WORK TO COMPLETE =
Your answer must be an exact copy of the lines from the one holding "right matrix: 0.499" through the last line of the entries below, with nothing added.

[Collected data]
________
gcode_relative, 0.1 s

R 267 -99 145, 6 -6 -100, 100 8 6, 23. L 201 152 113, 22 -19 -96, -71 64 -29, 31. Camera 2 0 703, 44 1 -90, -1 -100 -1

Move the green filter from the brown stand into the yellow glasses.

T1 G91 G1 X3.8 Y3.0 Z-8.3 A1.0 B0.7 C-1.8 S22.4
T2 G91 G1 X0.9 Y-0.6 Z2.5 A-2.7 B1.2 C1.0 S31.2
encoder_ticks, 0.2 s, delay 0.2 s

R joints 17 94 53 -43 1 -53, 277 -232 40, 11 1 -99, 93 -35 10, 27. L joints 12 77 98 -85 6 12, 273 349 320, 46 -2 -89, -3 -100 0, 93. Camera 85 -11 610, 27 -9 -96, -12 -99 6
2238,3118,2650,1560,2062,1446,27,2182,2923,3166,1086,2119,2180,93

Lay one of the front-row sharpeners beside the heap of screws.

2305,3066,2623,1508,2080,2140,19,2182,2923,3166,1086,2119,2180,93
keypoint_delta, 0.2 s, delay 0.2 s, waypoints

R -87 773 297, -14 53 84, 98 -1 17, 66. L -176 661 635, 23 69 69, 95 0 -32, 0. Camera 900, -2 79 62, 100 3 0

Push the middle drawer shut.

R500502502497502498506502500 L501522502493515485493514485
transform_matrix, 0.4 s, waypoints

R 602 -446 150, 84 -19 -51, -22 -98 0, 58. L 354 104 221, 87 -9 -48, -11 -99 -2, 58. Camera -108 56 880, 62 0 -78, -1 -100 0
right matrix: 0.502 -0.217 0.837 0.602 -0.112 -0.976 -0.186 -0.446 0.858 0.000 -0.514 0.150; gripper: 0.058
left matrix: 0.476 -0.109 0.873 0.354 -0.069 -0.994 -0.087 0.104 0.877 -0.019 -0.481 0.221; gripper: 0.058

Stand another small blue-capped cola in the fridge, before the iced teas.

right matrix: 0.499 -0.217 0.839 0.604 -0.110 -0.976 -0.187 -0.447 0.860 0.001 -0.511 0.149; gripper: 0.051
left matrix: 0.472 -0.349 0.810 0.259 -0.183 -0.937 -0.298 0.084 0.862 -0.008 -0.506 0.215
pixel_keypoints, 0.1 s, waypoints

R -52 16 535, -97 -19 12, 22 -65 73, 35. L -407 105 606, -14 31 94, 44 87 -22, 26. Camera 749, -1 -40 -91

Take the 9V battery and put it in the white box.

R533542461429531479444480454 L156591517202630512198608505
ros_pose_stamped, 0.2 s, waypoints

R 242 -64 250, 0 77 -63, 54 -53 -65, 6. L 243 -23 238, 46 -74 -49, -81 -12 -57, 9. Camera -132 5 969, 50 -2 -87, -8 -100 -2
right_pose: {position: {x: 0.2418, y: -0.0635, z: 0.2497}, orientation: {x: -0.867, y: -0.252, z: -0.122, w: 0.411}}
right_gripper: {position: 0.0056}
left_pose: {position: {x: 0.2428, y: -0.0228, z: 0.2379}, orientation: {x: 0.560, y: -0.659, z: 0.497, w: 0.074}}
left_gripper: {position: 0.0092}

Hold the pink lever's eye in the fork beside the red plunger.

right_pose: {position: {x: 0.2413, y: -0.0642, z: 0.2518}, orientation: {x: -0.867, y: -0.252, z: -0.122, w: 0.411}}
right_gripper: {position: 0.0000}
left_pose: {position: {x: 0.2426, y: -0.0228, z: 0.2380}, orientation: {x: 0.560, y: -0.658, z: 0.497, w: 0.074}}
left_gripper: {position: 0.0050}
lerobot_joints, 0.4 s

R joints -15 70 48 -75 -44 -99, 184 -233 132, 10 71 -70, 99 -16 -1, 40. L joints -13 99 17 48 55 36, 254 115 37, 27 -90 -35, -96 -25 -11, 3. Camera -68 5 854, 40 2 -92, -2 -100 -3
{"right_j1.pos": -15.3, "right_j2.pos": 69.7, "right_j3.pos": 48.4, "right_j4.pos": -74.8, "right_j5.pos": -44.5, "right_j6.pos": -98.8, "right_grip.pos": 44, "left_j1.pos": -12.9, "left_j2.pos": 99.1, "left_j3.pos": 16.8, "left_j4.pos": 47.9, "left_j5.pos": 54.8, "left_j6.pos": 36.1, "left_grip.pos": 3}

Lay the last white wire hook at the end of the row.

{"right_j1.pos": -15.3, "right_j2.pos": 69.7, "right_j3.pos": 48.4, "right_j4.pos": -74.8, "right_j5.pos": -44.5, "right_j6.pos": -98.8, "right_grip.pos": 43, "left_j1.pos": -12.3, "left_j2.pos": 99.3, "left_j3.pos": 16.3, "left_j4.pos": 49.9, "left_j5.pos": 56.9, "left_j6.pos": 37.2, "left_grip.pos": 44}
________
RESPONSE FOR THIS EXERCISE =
right matrix: 0.499 -0.217 0.839 0.604 -0.110 -0.976 -0.187 -0.447 0.860 0.001 -0.511 0.149; gripper: 0.051
left matrix: 0.472 -0.349 0.810 0.259 -0.183 -0.937 -0.298 0.084 0.862 -0.008 -0.506 0.215
pixel_keypoints, 0.1 s, waypoints

R -52 16 535, -97 -19 12, 22 -65 73, 35. L -407 105 606, -14 31 94, 44 87 -22, 26. Camera 749, -1 -40 -91

Take the 9V battery and put it in the white box.

R533542461429531479444480454 L156591517202630512198608505
ros_pose_stamped, 0.2 s, waypoints

R 242 -64 250, 0 77 -63, 54 -53 -65, 6. L 243 -23 238, 46 -74 -49, -81 -12 -57, 9. Camera -132 5 969, 50 -2 -87, -8 -100 -2
right_pose: {position: {x: 0.2418, y: -0.0635, z: 0.2497}, orientation: {x: -0.867, y: -0.252, z: -0.122, w: 0.411}}
right_gripper: {position: 0.0056}
left_pose: {position: {x: 0.2428, y: -0.0228, z: 0.2379}, orientation: {x: 0.560, y: -0.659, z: 0.497, w: 0.074}}
left_gripper: {position: 0.0092}

Hold the pink lever's eye in the fork beside the red plunger.

right_pose: {position: {x: 0.2413, y: -0.0642, z: 0.2518}, orientation: {x: -0.867, y: -0.252, z: -0.122, w: 0.411}}
right_gripper: {position: 0.0000}
left_pose: {position: {x: 0.2426, y: -0.0228, z: 0.2380}, orientation: {x: 0.560, y: -0.658, z: 0.497, w: 0.074}}
left_gripper: {position: 0.0050}
lerobot_joints, 0.4 s

R joints -15 70 48 -75 -44 -99, 184 -233 132, 10 71 -70, 99 -16 -1, 40. L joints -13 99 17 48 55 36, 254 115 37, 27 -90 -35, -96 -25 -11, 3. Camera -68 5 854, 40 2 -92, -2 -100 -3
{"right_j1.pos": -15.3, "right_j2.pos": 69.7, "right_j3.pos": 48.4, "right_j4.pos": -74.8, "right_j5.pos": -44.5, "right_j6.pos": -98.8, "right_grip.pos": 44, "left_j1.pos": -12.9, "left_j2.pos": 99.1, "left_j3.pos": 16.8, "left_j4.pos": 47.9, "left_j5.pos": 54.8, "left_j6.pos": 36.1, "left_grip.pos": 3}

Lay the last white wire hook at the end of the row.

{"right_j1.pos": -15.3, "right_j2.pos": 69.7, "right_j3.pos": 48.4, "right_j4.pos": -74.8, "right_j5.pos": -44.5, "right_j6.pos": -98.8, "right_grip.pos": 43, "left_j1.pos": -12.3, "left_j2.pos": 99.3, "left_j3.pos": 16.3, "left_j4.pos": 49.9, "left_j5.pos": 56.9, "left_j6.pos": 37.2, "left_grip.pos": 44}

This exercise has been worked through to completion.